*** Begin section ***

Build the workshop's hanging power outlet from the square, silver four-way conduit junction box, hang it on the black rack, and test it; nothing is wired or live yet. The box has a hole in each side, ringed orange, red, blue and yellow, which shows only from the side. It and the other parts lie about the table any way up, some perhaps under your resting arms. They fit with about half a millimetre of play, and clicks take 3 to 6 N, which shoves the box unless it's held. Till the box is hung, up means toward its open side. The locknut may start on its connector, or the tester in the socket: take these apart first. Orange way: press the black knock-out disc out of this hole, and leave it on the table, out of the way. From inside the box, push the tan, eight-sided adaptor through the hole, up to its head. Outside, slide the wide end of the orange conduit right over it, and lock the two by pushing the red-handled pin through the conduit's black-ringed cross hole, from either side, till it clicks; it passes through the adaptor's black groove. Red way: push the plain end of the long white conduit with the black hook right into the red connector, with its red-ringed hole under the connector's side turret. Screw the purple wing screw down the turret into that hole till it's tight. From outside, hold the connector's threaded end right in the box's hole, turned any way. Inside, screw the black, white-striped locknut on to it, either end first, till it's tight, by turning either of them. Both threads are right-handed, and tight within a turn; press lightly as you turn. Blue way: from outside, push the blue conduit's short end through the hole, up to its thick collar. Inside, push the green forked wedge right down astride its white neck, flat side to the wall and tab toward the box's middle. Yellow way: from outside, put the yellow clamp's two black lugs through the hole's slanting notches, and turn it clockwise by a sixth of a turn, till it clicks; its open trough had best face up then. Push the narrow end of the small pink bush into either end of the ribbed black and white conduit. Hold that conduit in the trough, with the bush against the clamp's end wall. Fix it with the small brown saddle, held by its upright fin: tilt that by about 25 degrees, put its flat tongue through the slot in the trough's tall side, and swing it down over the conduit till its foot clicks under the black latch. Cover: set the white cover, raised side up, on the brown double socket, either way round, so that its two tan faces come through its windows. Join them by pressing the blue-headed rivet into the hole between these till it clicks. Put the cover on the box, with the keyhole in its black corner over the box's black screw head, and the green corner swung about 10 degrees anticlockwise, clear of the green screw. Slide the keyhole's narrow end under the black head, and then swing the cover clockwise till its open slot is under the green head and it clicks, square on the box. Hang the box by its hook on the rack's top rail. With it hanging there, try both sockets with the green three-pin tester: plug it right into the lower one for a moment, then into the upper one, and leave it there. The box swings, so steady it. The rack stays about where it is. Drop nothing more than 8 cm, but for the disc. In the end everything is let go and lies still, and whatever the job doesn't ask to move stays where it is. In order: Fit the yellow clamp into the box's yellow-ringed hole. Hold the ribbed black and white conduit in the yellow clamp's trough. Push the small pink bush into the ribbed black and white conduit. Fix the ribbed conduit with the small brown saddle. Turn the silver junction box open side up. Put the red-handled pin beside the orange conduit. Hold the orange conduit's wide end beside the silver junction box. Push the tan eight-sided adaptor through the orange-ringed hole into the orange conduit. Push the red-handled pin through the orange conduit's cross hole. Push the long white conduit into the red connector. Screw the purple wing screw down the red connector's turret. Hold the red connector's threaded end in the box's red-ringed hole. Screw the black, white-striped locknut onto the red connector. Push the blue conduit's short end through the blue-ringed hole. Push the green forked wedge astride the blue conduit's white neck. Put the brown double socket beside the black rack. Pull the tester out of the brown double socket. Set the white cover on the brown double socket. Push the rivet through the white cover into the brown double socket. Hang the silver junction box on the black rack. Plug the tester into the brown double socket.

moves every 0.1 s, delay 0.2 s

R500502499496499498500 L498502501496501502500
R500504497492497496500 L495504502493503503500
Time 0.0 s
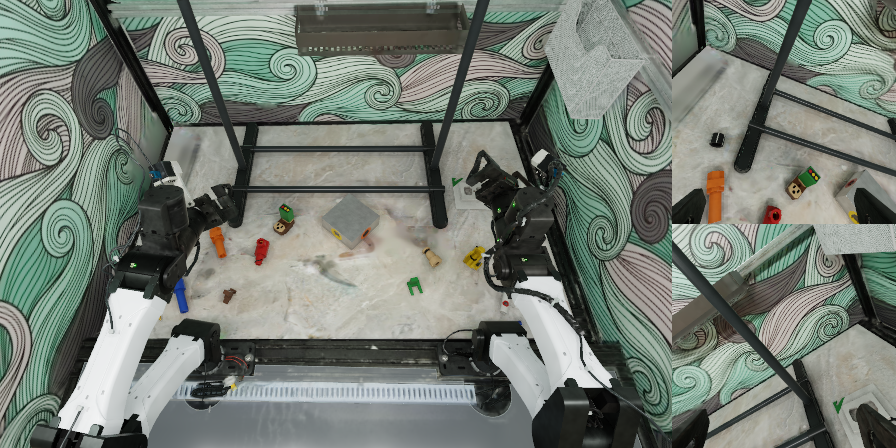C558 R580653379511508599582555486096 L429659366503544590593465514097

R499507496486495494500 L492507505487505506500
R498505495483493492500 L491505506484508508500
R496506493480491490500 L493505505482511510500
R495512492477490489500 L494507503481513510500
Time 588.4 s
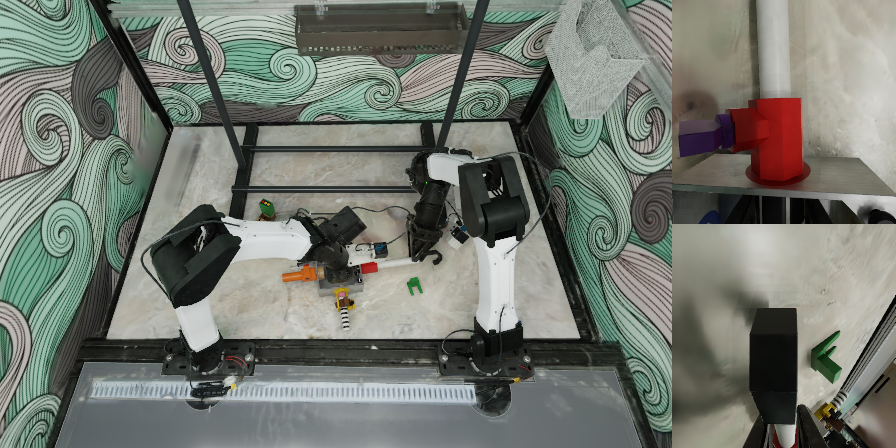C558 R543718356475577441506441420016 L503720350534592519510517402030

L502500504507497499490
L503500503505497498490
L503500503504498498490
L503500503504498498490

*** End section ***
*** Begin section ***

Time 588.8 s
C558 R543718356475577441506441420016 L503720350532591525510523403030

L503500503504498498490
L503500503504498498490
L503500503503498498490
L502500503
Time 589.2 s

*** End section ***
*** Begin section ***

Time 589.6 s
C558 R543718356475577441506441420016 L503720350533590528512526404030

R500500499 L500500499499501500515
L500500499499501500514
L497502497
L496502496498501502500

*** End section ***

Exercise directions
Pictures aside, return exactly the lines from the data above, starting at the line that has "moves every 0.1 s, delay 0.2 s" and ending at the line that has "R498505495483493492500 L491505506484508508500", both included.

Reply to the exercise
moves every 0.1 s, delay 0.2 s

R500502499496499498500 L498502501496501502500
R500504497492497496500 L495504502493503503500
Time 0.0 s
C558 R580653379511508599582555486096 L429659366503544590593465514097

R499507496486495494500 L492507505487505506500
R498505495483493492500 L491505506484508508500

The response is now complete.